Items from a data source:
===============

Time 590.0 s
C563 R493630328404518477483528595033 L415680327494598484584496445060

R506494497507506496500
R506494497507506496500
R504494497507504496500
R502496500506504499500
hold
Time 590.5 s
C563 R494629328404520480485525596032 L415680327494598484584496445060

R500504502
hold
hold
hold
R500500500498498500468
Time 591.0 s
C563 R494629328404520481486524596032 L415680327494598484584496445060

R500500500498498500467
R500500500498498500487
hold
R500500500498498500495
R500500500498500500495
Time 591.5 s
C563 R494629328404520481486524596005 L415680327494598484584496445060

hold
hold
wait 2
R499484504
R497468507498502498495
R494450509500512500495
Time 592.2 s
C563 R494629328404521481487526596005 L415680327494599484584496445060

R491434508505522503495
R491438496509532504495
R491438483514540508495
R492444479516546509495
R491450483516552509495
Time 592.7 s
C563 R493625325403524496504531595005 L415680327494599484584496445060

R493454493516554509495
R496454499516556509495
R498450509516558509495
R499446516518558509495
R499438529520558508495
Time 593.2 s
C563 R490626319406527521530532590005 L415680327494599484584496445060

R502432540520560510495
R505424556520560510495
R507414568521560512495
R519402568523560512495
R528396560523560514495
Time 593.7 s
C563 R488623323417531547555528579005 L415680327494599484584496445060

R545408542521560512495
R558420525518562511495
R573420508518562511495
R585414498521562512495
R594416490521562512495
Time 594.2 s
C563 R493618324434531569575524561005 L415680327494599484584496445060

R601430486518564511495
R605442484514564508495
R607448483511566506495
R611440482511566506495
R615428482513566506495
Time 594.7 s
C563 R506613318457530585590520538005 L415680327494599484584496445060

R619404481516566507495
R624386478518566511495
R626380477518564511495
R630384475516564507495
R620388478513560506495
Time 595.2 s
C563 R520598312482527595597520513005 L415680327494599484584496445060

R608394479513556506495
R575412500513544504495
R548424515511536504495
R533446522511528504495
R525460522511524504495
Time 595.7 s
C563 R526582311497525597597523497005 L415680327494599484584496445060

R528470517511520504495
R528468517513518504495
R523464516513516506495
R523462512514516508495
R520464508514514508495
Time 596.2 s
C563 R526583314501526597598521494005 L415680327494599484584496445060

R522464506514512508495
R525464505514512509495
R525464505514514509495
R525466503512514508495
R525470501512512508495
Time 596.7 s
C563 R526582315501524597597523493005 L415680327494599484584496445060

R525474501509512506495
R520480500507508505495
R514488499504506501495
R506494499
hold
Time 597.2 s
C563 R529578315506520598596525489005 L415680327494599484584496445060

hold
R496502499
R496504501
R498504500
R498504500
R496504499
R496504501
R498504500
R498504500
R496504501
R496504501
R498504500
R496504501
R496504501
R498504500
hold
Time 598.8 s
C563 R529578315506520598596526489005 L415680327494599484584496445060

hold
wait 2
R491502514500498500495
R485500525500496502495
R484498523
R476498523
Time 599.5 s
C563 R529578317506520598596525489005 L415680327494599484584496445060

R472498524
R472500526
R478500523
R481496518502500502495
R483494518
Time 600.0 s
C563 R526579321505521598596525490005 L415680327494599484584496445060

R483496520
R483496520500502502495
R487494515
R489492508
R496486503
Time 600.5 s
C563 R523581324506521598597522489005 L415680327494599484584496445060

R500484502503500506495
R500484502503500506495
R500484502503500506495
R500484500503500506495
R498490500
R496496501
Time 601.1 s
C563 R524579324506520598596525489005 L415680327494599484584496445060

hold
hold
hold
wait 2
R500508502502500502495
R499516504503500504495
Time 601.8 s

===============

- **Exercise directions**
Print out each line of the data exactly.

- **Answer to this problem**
Time 590.0 s
C563 R493630328404518477483528595033 L415680327494598484584496445060

R506494497507506496500
R506494497507506496500
R504494497507504496500
R502496500506504499500
hold
Time 590.5 s
C563 R494629328404520480485525596032 L415680327494598484584496445060

R500504502
hold
hold
hold
R500500500498498500468
Time 591.0 s
C563 R494629328404520481486524596032 L415680327494598484584496445060

R500500500498498500467
R500500500498498500487
hold
R500500500498498500495
R500500500498500500495
Time 591.5 s
C563 R494629328404520481486524596005 L415680327494598484584496445060

hold
hold
wait 2
R499484504
R497468507498502498495
R494450509500512500495
Time 592.2 s
C563 R494629328404521481487526596005 L415680327494599484584496445060

R491434508505522503495
R491438496509532504495
R491438483514540508495
R492444479516546509495
R491450483516552509495
Time 592.7 s
C563 R493625325403524496504531595005 L415680327494599484584496445060

R493454493516554509495
R496454499516556509495
R498450509516558509495
R499446516518558509495
R499438529520558508495
Time 593.2 s
C563 R490626319406527521530532590005 L415680327494599484584496445060

R502432540520560510495
R505424556520560510495
R507414568521560512495
R519402568523560512495
R528396560523560514495
Time 593.7 s
C563 R488623323417531547555528579005 L415680327494599484584496445060

R545408542521560512495
R558420525518562511495
R573420508518562511495
R585414498521562512495
R594416490521562512495
Time 594.2 s
C563 R493618324434531569575524561005 L415680327494599484584496445060

R601430486518564511495
R605442484514564508495
R607448483511566506495
R611440482511566506495
R615428482513566506495
Time 594.7 s
C563 R506613318457530585590520538005 L415680327494599484584496445060

R619404481516566507495
R624386478518566511495
R626380477518564511495
R630384475516564507495
R620388478513560506495
Time 595.2 s
C563 R520598312482527595597520513005 L415680327494599484584496445060

R608394479513556506495
R575412500513544504495
R548424515511536504495
R533446522511528504495
R525460522511524504495
Time 595.7 s
C563 R526582311497525597597523497005 L415680327494599484584496445060

R528470517511520504495
R528468517513518504495
R523464516513516506495
R523462512514516508495
R520464508514514508495
Time 596.2 s
C563 R526583314501526597598521494005 L415680327494599484584496445060

R522464506514512508495
R525464505514512509495
R525464505514514509495
R525466503512514508495
R525470501512512508495
Time 596.7 s
C563 R526582315501524597597523493005 L415680327494599484584496445060

R525474501509512506495
R520480500507508505495
R514488499504506501495
R506494499
hold
Time 597.2 s
C563 R529578315506520598596525489005 L415680327494599484584496445060

hold
R496502499
R496504501
R498504500
R498504500
R496504499
R496504501
R498504500
R498504500
R496504501
R496504501
R498504500
R496504501
R496504501
R498504500
hold
Time 598.8 s
C563 R529578315506520598596526489005 L415680327494599484584496445060

hold
wait 2
R491502514500498500495
R485500525500496502495
R484498523
R476498523
Time 599.5 s
C563 R529578317506520598596525489005 L415680327494599484584496445060

R472498524
R472500526
R478500523
R481496518502500502495
R483494518
Time 600.0 s
C563 R526579321505521598596525490005 L415680327494599484584496445060

R483496520
R483496520500502502495
R487494515
R489492508
R496486503
Time 600.5 s
C563 R523581324506521598597522489005 L415680327494599484584496445060

R500484502503500506495
R500484502503500506495
R500484502503500506495
R500484500503500506495
R498490500
R496496501
Time 601.1 s
C563 R524579324506520598596525489005 L415680327494599484584496445060

hold
hold
hold
wait 2
R500508502502500502495
R499516504503500504495
Time 601.8 s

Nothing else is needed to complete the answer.